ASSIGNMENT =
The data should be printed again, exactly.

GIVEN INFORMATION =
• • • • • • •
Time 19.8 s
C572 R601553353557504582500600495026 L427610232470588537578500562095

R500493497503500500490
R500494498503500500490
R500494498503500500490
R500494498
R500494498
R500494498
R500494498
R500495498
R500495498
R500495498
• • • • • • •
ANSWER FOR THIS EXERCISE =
Time 19.8 s
C572 R601553353557504582500600495026 L427610232470588537578500562095

R500493497503500500490
R500494498503500500490
R500494498503500500490
R500494498
R500494498
R500494498
R500494498
R500495498
R500495498
R500495498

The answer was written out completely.